Mit freundlichen Gruessen
David Geffen


----- Original Message -----
From: "Martin Bayer" <mbayer@zedat.fu-berlin.de>
To: <geffen@one4net.com>
Sent: Thursday, July 12, 2001 5:39 PM
Subject: Re: Lizenzbedingungen von 'html2text'


> Guten Tag!
>
> On Mon, Jun 25, 2001 at 03:23:31PM +0200, David Geffen wrote:
> > > Aus diesem Grunde möchte ich Sie herzlich bitten, zu überlegen, ob es
> > > für GMRS nicht möglich wäre, 'html2text' nachträglich unter die GPL zu
> > > stellen.
> >
> > ich bin erst heute zurueck aus dem Urlaub gekommen.
> >
> > Ich werde mich in den naechsten paar Tage dazu melden.
>
> Darf ich Sie fragen, ob Sie in dieser Angelegenheit bereits zu einem
> Entschluss gekommen sind? Es ist mittlerweile gelungen, das Programm nach
> g++3 zu portieren, und da wäre es schön, wenn bereits diese neue Version
> unter GPL veröffentlicht werden könne.
>
> Mit den besten Grüßen
> --
> Martin Bayer
>                                                 c.ne Ostiense, 212/E/15
> E-Mail: mail@mbayer.de                          I-00154 Roma
> WWW: http://www.mbayer.de                       GSM: +39 3476605285


# ----------------------------------------------------------------------------
# This program is not provided nor supported by GMRS any longer.

Since GMRS decided not to develop nor to support this program any longer,
they also did not provide its source code any more. With this, I realised,
the source code of this program was hardly to obtain, as most archives
included at best a precompiled version. Because I liked the features, I
offered a webspace where this program now is living at,

	http://userpage.fu-berlin.de/~mbayer/tools/html2text.html

I'm afraid in this way I've become the maintainer of this package, even if I
actually don't have time free to spend on working on the program by myself.
Please keep this in mind if you are going to write me. :-)

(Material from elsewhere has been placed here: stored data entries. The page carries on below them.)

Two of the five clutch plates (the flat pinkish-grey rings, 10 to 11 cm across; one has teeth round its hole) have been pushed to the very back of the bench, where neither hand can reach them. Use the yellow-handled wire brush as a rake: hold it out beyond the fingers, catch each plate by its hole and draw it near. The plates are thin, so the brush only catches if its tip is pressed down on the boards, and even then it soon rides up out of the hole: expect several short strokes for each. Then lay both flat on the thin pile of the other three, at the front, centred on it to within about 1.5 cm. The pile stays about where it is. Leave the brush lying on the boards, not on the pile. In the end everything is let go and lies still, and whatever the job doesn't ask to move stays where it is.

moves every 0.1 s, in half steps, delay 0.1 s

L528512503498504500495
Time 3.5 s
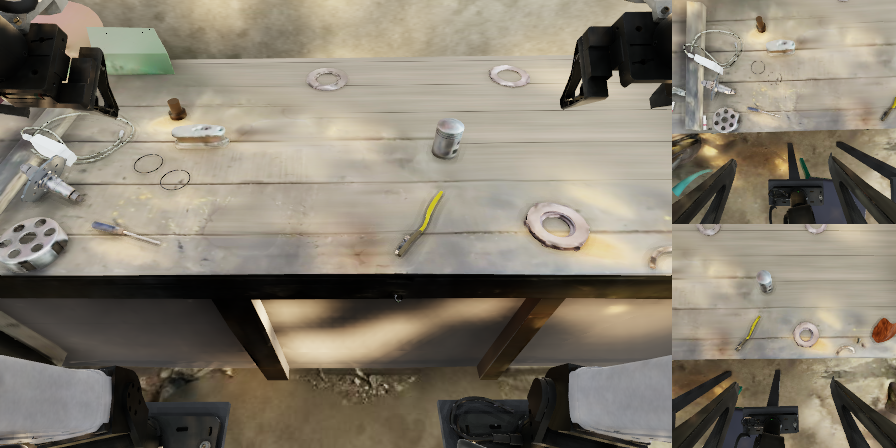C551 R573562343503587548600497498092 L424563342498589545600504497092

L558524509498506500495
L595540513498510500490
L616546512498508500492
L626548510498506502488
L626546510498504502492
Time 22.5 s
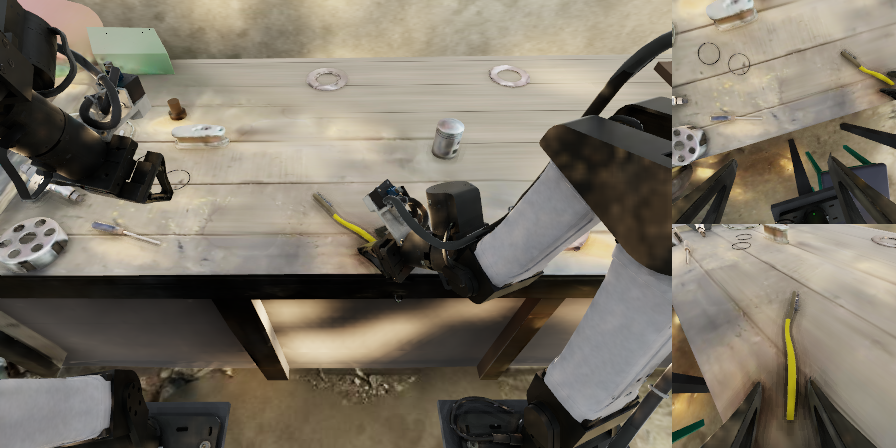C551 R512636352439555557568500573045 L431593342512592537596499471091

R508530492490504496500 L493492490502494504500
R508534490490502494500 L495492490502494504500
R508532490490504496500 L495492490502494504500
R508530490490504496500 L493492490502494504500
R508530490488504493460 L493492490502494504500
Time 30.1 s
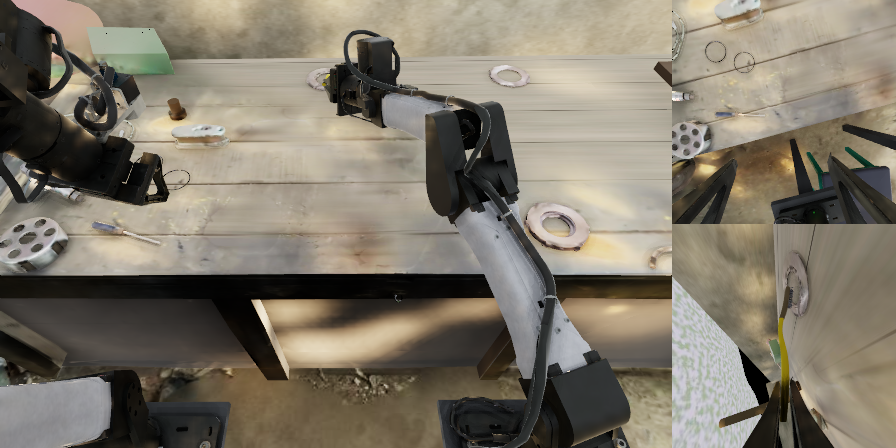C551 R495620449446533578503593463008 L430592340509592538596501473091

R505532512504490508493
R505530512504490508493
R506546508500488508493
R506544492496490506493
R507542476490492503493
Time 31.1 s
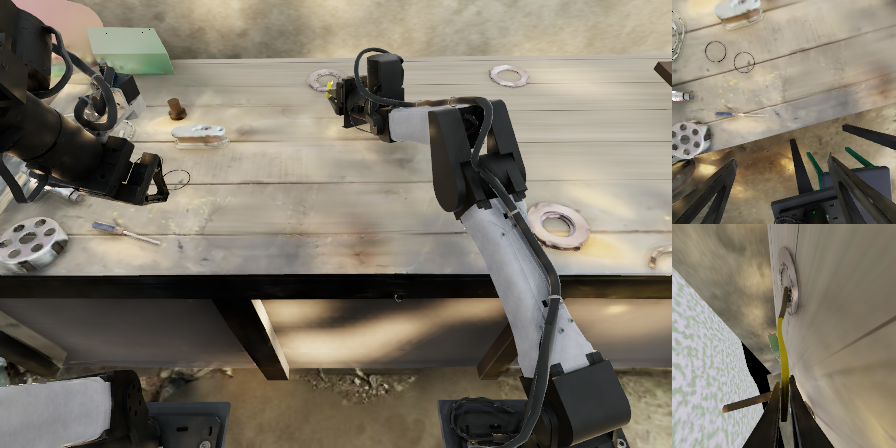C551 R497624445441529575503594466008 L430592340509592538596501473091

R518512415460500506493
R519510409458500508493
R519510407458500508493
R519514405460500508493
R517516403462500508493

The source code can also be obtained from the Ibiblio network at

	[ftp|http]://ftp.ibiblio.org/pub/linux/apps/www/converters/

If you are going to retrieve the source code from within automated scripts,
e.g. by a software packaging manager, please prefer downloading it from the
Ibiblio server or one of its mirrors.


# ----------------------------------------------------------------------------
# »We accept patches.«

Please include in all your messages information on
	· the version of html2text you are referring to (`html2text -version`),
          if you obtained the program in binary form, the version number as
	  supplied by your package manager (e.g. `rpm -q html2text`);
	· name and version of your operating system (`uname -a`);
	· name and version of your compiler (`cc -v`).

If you think you found a possible security impact, please let _me_ know
_first_.

If you think you found a bug, please try first to find out its possible
reason by yourself, using the "-unparse", "-check", "-debug-scanner", and
"-debug-parser" command line options, in order to save other people's time. I
will not consider any "bug report" that just claims "your program is
buggy!!!!!1", nor will I answer to any mail asking me O/S-specific questions.

I will include into the TODO list any sensible feature request.

And, last but not least, patches are always very welcome. :-)


Martin Bayer <mbayer@zedat.fu-berlin.de>

	For all e-mails, use of PGP (GPG) is encouraged. You will find my
	public key (ID: 0xCB537B60) on my homepage and on keyservers. The key's
	fingerprint is: "46A1 B556 41CD C77A 0261  D22F 41A6 EB90 CB53 7B60".